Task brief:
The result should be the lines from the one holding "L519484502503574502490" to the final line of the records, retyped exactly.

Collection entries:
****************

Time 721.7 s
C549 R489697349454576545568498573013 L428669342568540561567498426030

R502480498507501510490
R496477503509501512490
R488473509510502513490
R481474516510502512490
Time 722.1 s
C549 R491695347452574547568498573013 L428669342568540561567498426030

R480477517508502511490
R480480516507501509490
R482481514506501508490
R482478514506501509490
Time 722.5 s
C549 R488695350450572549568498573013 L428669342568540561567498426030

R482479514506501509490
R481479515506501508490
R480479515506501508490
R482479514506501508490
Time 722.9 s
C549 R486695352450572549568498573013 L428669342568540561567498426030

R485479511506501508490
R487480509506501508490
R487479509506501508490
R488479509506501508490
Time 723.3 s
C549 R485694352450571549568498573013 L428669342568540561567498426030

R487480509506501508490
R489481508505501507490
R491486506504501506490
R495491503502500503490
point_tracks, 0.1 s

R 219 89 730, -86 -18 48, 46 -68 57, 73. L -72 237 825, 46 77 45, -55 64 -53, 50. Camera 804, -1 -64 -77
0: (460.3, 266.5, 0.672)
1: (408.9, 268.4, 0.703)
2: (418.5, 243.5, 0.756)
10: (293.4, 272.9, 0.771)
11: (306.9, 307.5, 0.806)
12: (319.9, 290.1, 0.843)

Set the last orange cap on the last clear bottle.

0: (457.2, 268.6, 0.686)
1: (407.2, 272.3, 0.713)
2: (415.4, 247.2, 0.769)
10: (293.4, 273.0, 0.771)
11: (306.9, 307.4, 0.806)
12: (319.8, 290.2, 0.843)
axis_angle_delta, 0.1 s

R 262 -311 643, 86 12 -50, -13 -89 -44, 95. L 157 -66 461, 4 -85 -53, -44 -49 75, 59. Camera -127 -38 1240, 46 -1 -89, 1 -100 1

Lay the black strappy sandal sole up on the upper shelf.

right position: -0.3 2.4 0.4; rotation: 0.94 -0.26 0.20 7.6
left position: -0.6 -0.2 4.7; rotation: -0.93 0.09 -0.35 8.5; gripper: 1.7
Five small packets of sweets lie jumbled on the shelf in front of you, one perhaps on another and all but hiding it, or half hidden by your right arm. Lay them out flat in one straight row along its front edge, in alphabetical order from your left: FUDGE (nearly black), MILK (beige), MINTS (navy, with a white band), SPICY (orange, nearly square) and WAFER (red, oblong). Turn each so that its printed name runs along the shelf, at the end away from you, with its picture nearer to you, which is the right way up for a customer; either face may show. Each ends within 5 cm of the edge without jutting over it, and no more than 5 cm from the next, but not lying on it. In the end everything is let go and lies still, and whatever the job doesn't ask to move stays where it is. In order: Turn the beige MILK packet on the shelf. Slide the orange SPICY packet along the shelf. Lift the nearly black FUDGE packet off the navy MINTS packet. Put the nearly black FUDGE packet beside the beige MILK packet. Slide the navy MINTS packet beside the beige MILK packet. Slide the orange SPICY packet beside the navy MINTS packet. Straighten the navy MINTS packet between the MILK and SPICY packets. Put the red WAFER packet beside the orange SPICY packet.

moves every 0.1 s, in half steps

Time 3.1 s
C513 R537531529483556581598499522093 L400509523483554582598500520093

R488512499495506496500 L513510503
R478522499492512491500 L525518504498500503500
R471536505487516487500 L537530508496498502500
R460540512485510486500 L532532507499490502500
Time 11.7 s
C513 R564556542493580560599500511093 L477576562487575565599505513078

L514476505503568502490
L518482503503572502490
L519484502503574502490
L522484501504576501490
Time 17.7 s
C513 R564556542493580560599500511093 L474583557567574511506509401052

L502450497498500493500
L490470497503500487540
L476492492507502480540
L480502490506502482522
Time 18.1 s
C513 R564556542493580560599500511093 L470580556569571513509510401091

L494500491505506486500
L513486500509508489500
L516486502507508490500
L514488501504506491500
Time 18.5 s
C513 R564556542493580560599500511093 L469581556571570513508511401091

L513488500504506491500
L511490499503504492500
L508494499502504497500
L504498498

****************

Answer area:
L519484502503574502490
L522484501504576501490
Time 17.7 s
C513 R564556542493580560599500511093 L474583557567574511506509401052

L502450497498500493500
L490470497503500487540
L476492492507502480540
L480502490506502482522
Time 18.1 s
C513 R564556542493580560599500511093 L470580556569571513509510401091

L494500491505506486500
L513486500509508489500
L516486502507508490500
L514488501504506491500
Time 18.5 s
C513 R564556542493580560599500511093 L469581556571570513508511401091

L513488500504506491500
L511490499503504492500
L508494499502504497500
L504498498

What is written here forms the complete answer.